적외선 유도 무기의 급속한 발달로 인해 현대 장갑 차량의 생존성은 크게 위협 받고 있다. 따라서 적외선 신호를 줄여 탐지가능성을 줄이는 것이 지상 장갑 차량의 생존성 향상을 위해 반드시 필요하다. 이러한 목적으로 본 연구는 수치해석을 사용해 차량 적외선 신호의 시간 및 탐지 위치별 특성을 분석하였다. 그 결과 가장 낮은 대비복사강도를 보이는 방사율이 시간 및 탐지 위치별로 상이하며 적외선 신호를 효과적으로 저감하기 위해서는 차량 부위별로 다른 방사율을 갖는 제어 구조를 적용해야 할 것이다.

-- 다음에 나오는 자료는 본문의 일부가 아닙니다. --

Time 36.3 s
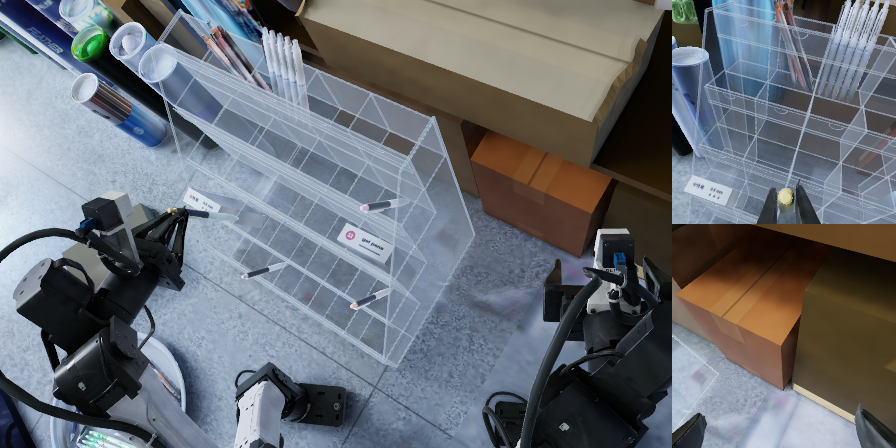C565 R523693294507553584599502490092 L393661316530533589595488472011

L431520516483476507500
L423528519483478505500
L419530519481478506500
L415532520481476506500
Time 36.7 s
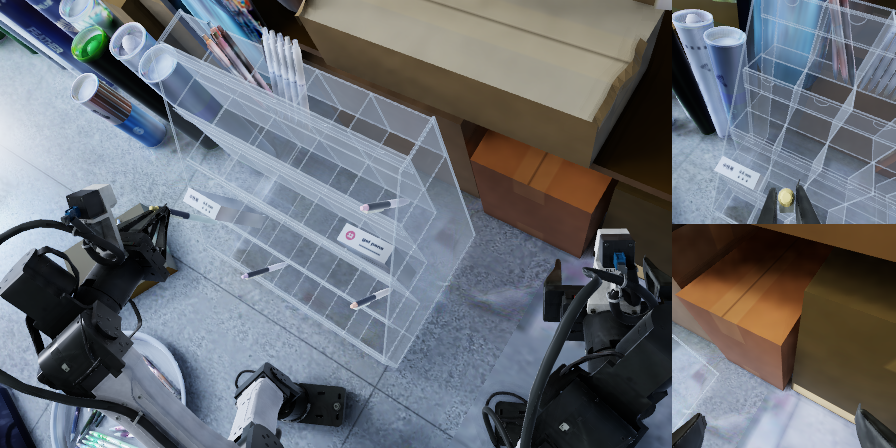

Due to rapid development of infrared guided weapon, survivability of armored vehicle is severely threatened. Hence, reduction of susceptibility by lowering infrared signature level is essential to enhance survivability of the vehicle. For this purpose, numerical analysis is conducted to analyze time and spatial characteristics of infrared signature of the vehicle when surface emissivity changes in this study. The analysis shows that the emissivity which produces minimum contrast radiant intensity is significantly altered by time and detecting position. Based on the result, it is concluded that the controlled structures which have different emissivity should be adopted at different region of the vehicle to effectively decrease infrared signature level.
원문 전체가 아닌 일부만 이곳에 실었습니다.